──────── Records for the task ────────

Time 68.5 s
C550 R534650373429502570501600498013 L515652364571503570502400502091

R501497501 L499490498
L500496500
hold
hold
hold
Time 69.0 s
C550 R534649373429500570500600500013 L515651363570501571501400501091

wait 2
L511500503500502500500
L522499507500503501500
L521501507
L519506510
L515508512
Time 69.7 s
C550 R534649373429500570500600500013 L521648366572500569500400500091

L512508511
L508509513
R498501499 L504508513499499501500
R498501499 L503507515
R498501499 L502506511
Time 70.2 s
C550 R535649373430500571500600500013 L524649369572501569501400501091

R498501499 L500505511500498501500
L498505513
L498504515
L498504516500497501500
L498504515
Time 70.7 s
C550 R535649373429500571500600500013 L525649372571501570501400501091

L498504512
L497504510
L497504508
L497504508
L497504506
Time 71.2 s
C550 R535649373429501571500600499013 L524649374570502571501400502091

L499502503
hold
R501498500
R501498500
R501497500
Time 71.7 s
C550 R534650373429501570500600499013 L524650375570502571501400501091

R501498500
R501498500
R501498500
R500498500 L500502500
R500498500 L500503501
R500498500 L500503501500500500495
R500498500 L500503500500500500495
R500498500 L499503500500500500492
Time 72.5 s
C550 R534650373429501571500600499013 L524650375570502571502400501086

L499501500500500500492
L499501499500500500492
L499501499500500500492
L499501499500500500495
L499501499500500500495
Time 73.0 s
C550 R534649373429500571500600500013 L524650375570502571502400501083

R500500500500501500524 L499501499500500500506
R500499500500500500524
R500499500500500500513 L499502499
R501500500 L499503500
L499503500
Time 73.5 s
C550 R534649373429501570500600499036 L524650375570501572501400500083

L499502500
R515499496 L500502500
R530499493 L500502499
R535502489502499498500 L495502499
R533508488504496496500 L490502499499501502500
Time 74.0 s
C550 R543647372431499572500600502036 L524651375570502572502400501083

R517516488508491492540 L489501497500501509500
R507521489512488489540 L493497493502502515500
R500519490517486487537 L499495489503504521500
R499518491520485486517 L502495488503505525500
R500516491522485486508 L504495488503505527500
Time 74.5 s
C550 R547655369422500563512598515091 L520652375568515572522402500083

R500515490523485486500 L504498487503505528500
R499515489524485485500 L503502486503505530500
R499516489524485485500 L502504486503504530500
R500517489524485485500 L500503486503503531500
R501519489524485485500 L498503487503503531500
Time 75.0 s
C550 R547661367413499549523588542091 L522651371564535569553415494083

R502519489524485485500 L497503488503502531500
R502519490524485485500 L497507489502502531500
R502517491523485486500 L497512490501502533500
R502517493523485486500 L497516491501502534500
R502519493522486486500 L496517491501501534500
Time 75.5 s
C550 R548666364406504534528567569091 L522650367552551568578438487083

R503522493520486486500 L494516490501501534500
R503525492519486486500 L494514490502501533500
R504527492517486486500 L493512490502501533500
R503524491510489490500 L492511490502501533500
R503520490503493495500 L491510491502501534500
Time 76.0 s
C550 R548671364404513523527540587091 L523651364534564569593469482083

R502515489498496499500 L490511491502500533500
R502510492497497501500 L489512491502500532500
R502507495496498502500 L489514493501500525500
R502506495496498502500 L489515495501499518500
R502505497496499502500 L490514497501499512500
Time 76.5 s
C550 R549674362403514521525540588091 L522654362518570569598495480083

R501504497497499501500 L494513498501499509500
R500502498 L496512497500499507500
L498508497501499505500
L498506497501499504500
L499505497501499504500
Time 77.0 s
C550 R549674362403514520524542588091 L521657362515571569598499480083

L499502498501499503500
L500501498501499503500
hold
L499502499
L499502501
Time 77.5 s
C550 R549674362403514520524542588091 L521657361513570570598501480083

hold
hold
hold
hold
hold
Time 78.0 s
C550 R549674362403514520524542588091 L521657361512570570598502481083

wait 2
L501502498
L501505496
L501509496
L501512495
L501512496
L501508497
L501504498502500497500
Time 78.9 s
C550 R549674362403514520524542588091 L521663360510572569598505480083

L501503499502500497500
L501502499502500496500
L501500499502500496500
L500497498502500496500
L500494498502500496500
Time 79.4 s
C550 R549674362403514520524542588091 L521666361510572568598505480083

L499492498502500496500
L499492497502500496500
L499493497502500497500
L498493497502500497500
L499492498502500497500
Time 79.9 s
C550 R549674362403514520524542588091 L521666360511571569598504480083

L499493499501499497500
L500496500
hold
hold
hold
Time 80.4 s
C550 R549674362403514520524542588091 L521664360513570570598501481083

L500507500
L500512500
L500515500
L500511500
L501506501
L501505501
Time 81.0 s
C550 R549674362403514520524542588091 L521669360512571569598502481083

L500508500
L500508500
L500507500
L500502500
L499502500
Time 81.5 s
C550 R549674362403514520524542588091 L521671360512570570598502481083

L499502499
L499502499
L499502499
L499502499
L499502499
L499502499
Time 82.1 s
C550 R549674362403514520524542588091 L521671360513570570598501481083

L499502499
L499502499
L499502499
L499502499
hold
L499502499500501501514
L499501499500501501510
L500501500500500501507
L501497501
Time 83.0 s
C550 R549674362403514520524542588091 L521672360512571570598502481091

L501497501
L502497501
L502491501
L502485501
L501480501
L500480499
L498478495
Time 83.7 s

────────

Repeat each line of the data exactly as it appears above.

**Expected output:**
Time 68.5 s
C550 R534650373429502570501600498013 L515652364571503570502400502091

R501497501 L499490498
L500496500
hold
hold
hold
Time 69.0 s
C550 R534649373429500570500600500013 L515651363570501571501400501091

wait 2
L511500503500502500500
L522499507500503501500
L521501507
L519506510
L515508512
Time 69.7 s
C550 R534649373429500570500600500013 L521648366572500569500400500091

L512508511
L508509513
R498501499 L504508513499499501500
R498501499 L503507515
R498501499 L502506511
Time 70.2 s
C550 R535649373430500571500600500013 L524649369572501569501400501091

R498501499 L500505511500498501500
L498505513
L498504515
L498504516500497501500
L498504515
Time 70.7 s
C550 R535649373429500571500600500013 L525649372571501570501400501091

L498504512
L497504510
L497504508
L497504508
L497504506
Time 71.2 s
C550 R535649373429501571500600499013 L524649374570502571501400502091

L499502503
hold
R501498500
R501498500
R501497500
Time 71.7 s
C550 R534650373429501570500600499013 L524650375570502571501400501091

R501498500
R501498500
R501498500
R500498500 L500502500
R500498500 L500503501
R500498500 L500503501500500500495
R500498500 L500503500500500500495
R500498500 L499503500500500500492
Time 72.5 s
C550 R534650373429501571500600499013 L524650375570502571502400501086

L499501500500500500492
L499501499500500500492
L499501499500500500492
L499501499500500500495
L499501499500500500495
Time 73.0 s
C550 R534649373429500571500600500013 L524650375570502571502400501083

R500500500500501500524 L499501499500500500506
R500499500500500500524
R500499500500500500513 L499502499
R501500500 L499503500
L499503500
Time 73.5 s
C550 R534649373429501570500600499036 L524650375570501572501400500083

L499502500
R515499496 L500502500
R530499493 L500502499
R535502489502499498500 L495502499
R533508488504496496500 L490502499499501502500
Time 74.0 s
C550 R543647372431499572500600502036 L524651375570502572502400501083

R517516488508491492540 L489501497500501509500
R507521489512488489540 L493497493502502515500
R500519490517486487537 L499495489503504521500
R499518491520485486517 L502495488503505525500
R500516491522485486508 L504495488503505527500
Time 74.5 s
C550 R547655369422500563512598515091 L520652375568515572522402500083

R500515490523485486500 L504498487503505528500
R499515489524485485500 L503502486503505530500
R499516489524485485500 L502504486503504530500
R500517489524485485500 L500503486503503531500
R501519489524485485500 L498503487503503531500
Time 75.0 s
C550 R547661367413499549523588542091 L522651371564535569553415494083

R502519489524485485500 L497503488503502531500
R502519490524485485500 L497507489502502531500
R502517491523485486500 L497512490501502533500
R502517493523485486500 L497516491501502534500
R502519493522486486500 L496517491501501534500
Time 75.5 s
C550 R548666364406504534528567569091 L522650367552551568578438487083

R503522493520486486500 L494516490501501534500
R503525492519486486500 L494514490502501533500
R504527492517486486500 L493512490502501533500
R503524491510489490500 L492511490502501533500
R503520490503493495500 L491510491502501534500
Time 76.0 s
C550 R548671364404513523527540587091 L523651364534564569593469482083

R502515489498496499500 L490511491502500533500
R502510492497497501500 L489512491502500532500
R502507495496498502500 L489514493501500525500
R502506495496498502500 L489515495501499518500
R502505497496499502500 L490514497501499512500
Time 76.5 s
C550 R549674362403514521525540588091 L522654362518570569598495480083

R501504497497499501500 L494513498501499509500
R500502498 L496512497500499507500
L498508497501499505500
L498506497501499504500
L499505497501499504500
Time 77.0 s
C550 R549674362403514520524542588091 L521657362515571569598499480083

L499502498501499503500
L500501498501499503500
hold
L499502499
L499502501
Time 77.5 s
C550 R549674362403514520524542588091 L521657361513570570598501480083

hold
hold
hold
hold
hold
Time 78.0 s
C550 R549674362403514520524542588091 L521657361512570570598502481083

wait 2
L501502498
L501505496
L501509496
L501512495
L501512496
L501508497
L501504498502500497500
Time 78.9 s
C550 R549674362403514520524542588091 L521663360510572569598505480083

L501503499502500497500
L501502499502500496500
L501500499502500496500
L500497498502500496500
L500494498502500496500
Time 79.4 s
C550 R549674362403514520524542588091 L521666361510572568598505480083

L499492498502500496500
L499492497502500496500
L499493497502500497500
L498493497502500497500
L499492498502500497500
Time 79.9 s
C550 R549674362403514520524542588091 L521666360511571569598504480083

L499493499501499497500
L500496500
hold
hold
hold
Time 80.4 s
C550 R549674362403514520524542588091 L521664360513570570598501481083

L500507500
L500512500
L500515500
L500511500
L501506501
L501505501
Time 81.0 s
C550 R549674362403514520524542588091 L521669360512571569598502481083

L500508500
L500508500
L500507500
L500502500
L499502500
Time 81.5 s
C550 R549674362403514520524542588091 L521671360512570570598502481083

L499502499
L499502499
L499502499
L499502499
L499502499
L499502499
Time 82.1 s
C550 R549674362403514520524542588091 L521671360513570570598501481083

L499502499
L499502499
L499502499
L499502499
hold
L499502499500501501514
L499501499500501501510
L500501500500500501507
L501497501
Time 83.0 s
C550 R549674362403514520524542588091 L521672360512571570598502481091

L501497501
L502497501
L502491501
L502485501
L501480501
L500480499
L498478495
Time 83.7 s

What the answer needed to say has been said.